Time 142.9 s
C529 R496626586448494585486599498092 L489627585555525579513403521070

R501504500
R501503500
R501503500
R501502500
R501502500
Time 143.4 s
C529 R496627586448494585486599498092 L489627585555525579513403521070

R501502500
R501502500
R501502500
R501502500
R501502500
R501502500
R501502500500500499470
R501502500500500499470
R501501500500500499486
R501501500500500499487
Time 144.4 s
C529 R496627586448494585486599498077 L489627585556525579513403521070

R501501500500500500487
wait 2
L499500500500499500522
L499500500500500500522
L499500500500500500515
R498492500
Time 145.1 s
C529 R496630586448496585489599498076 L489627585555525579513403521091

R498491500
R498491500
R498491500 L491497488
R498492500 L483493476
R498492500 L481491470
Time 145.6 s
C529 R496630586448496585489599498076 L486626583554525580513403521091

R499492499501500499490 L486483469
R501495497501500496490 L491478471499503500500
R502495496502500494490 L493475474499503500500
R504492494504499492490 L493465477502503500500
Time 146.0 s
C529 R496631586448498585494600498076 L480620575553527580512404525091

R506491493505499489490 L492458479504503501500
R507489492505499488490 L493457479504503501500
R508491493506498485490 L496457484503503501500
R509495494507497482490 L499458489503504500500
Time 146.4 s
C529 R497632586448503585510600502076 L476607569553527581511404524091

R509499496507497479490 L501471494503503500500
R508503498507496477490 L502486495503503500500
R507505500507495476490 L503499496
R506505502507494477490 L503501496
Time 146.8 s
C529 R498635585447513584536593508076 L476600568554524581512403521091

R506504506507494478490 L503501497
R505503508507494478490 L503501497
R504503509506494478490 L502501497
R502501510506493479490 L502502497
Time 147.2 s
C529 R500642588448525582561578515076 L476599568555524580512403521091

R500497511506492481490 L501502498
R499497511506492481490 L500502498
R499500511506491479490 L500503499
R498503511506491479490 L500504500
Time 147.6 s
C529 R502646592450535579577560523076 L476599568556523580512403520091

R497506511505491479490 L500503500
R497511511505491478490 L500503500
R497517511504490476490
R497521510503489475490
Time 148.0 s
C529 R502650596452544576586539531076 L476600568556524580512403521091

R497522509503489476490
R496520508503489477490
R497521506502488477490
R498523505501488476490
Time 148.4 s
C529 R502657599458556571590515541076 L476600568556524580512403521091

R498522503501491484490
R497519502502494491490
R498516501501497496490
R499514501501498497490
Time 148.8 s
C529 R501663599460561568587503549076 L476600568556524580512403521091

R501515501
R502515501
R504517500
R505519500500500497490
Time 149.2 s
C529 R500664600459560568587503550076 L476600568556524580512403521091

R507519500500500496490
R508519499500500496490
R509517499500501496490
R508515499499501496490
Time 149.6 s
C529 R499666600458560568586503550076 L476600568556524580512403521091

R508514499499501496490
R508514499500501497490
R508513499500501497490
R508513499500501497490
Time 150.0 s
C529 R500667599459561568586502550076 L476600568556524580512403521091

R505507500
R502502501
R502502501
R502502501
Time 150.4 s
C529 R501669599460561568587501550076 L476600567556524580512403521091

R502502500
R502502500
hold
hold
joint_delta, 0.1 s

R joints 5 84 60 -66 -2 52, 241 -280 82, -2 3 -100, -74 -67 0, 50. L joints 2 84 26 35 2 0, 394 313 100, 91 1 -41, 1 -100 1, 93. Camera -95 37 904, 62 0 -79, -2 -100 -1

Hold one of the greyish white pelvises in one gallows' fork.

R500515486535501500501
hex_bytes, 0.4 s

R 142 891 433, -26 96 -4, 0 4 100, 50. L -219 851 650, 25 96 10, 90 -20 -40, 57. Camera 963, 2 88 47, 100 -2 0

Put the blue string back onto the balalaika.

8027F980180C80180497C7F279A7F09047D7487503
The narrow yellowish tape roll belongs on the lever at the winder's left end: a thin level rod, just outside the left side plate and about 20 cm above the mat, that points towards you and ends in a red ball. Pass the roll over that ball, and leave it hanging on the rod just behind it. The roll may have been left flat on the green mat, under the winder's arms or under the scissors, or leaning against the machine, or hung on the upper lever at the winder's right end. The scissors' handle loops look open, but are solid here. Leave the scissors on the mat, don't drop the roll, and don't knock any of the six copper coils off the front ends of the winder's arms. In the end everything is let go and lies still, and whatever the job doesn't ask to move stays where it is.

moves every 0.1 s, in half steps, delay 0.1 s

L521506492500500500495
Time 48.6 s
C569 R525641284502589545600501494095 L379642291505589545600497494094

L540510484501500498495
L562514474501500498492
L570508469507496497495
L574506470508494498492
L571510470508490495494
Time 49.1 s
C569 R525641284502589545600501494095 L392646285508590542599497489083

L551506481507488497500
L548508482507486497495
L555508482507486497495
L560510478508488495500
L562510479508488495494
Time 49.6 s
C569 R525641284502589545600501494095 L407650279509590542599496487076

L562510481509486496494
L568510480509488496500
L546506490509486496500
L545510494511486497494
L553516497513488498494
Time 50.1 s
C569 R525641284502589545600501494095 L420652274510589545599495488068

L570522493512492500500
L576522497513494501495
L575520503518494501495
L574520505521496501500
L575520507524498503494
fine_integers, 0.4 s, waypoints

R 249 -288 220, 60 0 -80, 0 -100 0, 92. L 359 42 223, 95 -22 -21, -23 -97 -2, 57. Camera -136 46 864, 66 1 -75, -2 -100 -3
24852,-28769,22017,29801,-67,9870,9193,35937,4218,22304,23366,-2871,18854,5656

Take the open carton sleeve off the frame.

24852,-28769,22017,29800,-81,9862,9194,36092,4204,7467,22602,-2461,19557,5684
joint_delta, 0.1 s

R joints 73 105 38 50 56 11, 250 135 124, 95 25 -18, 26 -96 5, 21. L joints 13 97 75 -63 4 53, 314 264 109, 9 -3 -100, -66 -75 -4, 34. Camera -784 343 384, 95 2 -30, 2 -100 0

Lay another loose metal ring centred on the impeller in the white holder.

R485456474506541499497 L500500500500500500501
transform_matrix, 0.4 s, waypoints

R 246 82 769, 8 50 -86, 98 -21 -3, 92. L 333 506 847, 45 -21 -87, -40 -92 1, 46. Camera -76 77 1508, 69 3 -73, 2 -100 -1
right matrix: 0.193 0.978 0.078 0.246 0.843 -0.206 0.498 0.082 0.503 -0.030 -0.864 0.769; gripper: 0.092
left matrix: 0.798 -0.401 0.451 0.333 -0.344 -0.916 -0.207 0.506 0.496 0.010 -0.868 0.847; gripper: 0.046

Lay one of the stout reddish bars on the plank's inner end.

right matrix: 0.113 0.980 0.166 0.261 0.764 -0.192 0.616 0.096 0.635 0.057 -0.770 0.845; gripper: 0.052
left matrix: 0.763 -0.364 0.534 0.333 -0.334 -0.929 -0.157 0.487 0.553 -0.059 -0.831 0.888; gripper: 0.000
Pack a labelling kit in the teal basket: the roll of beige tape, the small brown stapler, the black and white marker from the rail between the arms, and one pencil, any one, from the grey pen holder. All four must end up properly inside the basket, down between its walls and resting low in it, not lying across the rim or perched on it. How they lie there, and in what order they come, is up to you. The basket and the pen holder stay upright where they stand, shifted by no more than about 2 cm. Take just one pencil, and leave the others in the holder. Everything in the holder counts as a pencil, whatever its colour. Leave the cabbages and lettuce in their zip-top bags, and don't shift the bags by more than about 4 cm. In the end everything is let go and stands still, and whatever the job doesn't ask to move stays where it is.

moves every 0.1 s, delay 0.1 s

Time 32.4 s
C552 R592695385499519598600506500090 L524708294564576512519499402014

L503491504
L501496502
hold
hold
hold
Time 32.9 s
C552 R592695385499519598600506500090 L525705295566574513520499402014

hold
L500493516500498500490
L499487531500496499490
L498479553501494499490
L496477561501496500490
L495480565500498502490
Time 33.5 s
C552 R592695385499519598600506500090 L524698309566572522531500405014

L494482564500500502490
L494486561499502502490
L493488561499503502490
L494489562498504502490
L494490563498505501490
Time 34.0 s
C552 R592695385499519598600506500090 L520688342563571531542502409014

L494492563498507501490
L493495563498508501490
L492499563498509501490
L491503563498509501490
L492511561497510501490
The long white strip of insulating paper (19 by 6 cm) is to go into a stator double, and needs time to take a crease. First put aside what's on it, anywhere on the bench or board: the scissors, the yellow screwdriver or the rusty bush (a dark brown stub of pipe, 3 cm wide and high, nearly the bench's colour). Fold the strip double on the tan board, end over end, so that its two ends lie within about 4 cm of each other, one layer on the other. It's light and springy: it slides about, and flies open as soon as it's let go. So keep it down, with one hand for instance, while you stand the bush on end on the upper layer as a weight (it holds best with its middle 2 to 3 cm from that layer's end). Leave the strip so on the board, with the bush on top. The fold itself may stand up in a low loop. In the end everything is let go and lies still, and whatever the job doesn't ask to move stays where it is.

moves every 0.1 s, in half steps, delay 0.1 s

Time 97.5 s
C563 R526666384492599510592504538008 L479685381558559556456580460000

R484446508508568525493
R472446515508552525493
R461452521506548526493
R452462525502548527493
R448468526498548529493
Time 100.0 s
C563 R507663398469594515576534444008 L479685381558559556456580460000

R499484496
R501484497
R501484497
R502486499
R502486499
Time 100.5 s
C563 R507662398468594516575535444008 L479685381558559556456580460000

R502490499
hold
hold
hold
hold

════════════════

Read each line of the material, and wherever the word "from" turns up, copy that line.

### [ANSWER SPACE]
Pack a labelling kit in the teal basket: the roll of beige tape, the small brown stapler, the black and white marker from the rail between the arms, and one pencil, any one, from the grey pen holder. All four must end up properly inside the basket, down between its walls and resting low in it, not lying across the rim or perched on it. How they lie there, and in what order they come, is up to you. The basket and the pen holder stay upright where they stand, shifted by no more than about 2 cm. Take just one pencil, and leave the others in the holder. Everything in the holder counts as a pencil, whatever its colour. Leave the cabbages and lettuce in their zip-top bags, and don't shift the bags by more than about 4 cm. In the end everything is let go and stands still, and whatever the job doesn't ask to move stays where it is.
The long white strip of insulating paper (19 by 6 cm) is to go into a stator double, and needs time to take a crease. First put aside what's on it, anywhere on the bench or board: the scissors, the yellow screwdriver or the rusty bush (a dark brown stub of pipe, 3 cm wide and high, nearly the bench's colour). Fold the strip double on the tan board, end over end, so that its two ends lie within about 4 cm of each other, one layer on the other. It's light and springy: it slides about, and flies open as soon as it's let go. So keep it down, with one hand for instance, while you stand the bush on end on the upper layer as a weight (it holds best with its middle 2 to 3 cm from that layer's end). Leave the strip so on the board, with the bush on top. The fold itself may stand up in a low loop. In the end everything is let go and lies still, and whatever the job doesn't ask to move stays where it is.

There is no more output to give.